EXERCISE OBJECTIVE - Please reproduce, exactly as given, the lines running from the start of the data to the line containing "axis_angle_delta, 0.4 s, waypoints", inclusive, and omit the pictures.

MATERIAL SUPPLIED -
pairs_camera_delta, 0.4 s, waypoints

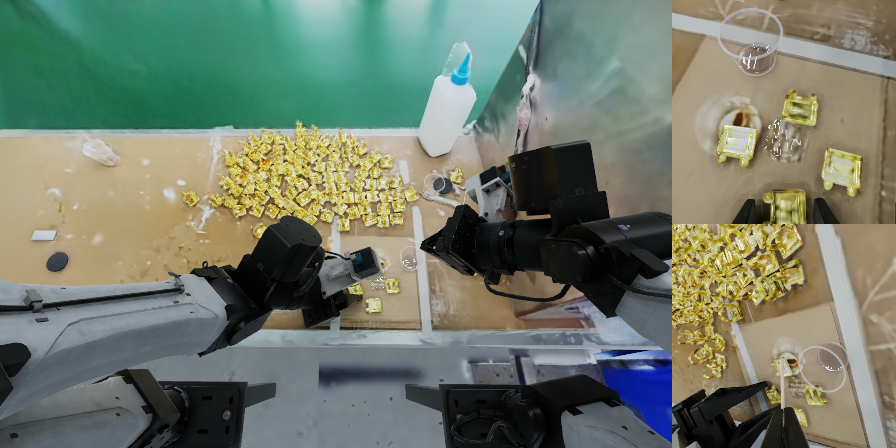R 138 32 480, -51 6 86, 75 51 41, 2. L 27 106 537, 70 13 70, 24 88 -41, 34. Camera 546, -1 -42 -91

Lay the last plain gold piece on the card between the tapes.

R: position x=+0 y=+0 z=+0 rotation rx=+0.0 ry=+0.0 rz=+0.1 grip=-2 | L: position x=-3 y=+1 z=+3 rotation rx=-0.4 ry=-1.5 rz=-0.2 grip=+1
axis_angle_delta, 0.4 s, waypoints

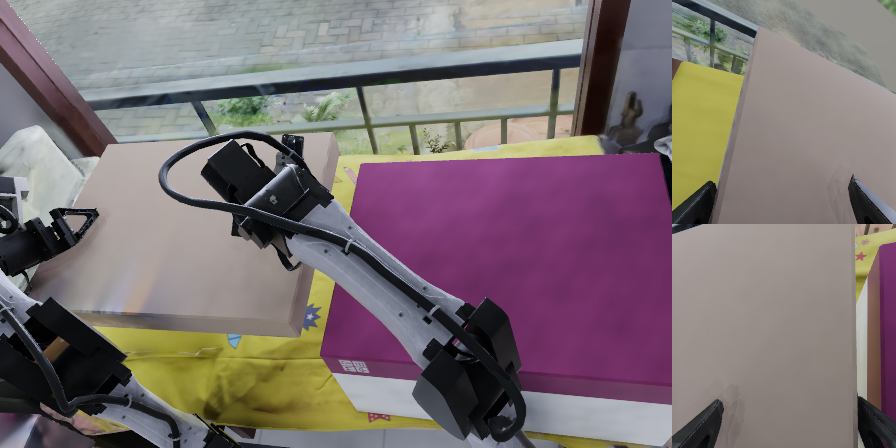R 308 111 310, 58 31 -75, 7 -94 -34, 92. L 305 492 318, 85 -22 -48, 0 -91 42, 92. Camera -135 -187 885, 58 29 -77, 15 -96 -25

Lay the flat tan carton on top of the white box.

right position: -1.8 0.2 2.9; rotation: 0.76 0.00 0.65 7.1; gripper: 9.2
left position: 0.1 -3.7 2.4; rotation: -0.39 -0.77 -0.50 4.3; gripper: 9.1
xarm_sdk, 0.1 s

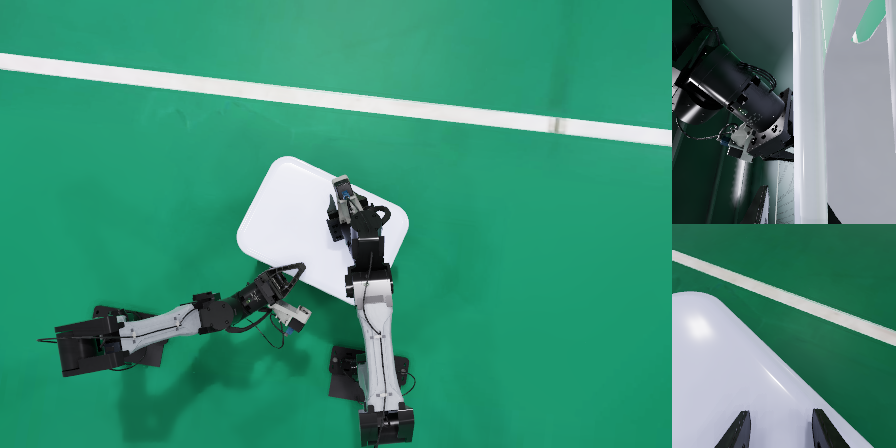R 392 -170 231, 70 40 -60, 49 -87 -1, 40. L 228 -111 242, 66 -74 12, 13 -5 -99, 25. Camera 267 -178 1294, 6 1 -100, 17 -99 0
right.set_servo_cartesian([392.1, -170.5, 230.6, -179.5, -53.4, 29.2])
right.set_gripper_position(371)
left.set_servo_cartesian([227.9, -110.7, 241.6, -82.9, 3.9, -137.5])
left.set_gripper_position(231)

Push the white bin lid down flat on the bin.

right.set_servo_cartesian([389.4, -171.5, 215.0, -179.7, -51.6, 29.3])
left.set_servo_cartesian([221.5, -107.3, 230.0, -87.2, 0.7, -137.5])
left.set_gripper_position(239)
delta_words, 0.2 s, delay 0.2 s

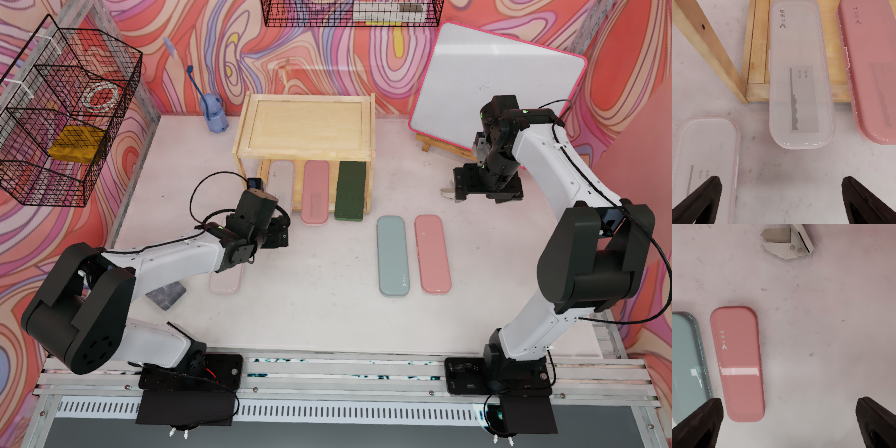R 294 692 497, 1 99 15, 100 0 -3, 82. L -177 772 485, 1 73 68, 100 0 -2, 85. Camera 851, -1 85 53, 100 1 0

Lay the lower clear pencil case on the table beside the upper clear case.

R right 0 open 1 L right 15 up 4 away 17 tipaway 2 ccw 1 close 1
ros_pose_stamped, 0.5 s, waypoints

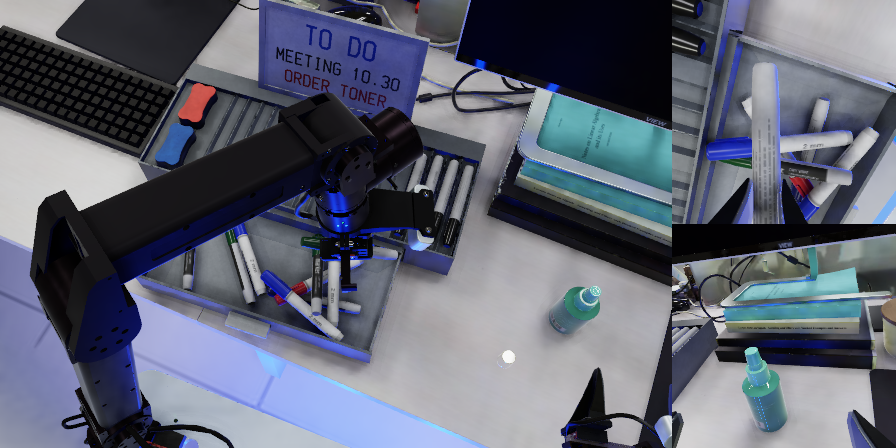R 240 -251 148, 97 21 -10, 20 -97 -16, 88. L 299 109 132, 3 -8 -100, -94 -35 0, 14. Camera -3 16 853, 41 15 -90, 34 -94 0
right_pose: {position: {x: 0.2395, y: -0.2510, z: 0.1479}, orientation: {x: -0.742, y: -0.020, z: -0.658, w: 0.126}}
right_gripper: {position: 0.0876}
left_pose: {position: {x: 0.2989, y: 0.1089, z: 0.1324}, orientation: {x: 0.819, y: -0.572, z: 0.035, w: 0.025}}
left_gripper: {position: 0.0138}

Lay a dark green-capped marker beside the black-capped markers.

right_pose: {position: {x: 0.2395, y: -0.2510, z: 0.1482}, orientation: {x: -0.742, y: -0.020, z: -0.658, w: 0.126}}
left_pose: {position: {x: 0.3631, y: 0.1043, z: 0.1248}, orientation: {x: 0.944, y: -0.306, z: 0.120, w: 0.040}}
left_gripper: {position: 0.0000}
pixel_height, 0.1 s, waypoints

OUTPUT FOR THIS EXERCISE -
pairs_camera_delta, 0.4 s, waypoints

R 138 32 480, -51 6 86, 75 51 41, 2. L 27 106 537, 70 13 70, 24 88 -41, 34. Camera 546, -1 -42 -91

Lay the last plain gold piece on the card between the tapes.

R: position x=+0 y=+0 z=+0 rotation rx=+0.0 ry=+0.0 rz=+0.1 grip=-2 | L: position x=-3 y=+1 z=+3 rotation rx=-0.4 ry=-1.5 rz=-0.2 grip=+1
axis_angle_delta, 0.4 s, waypoints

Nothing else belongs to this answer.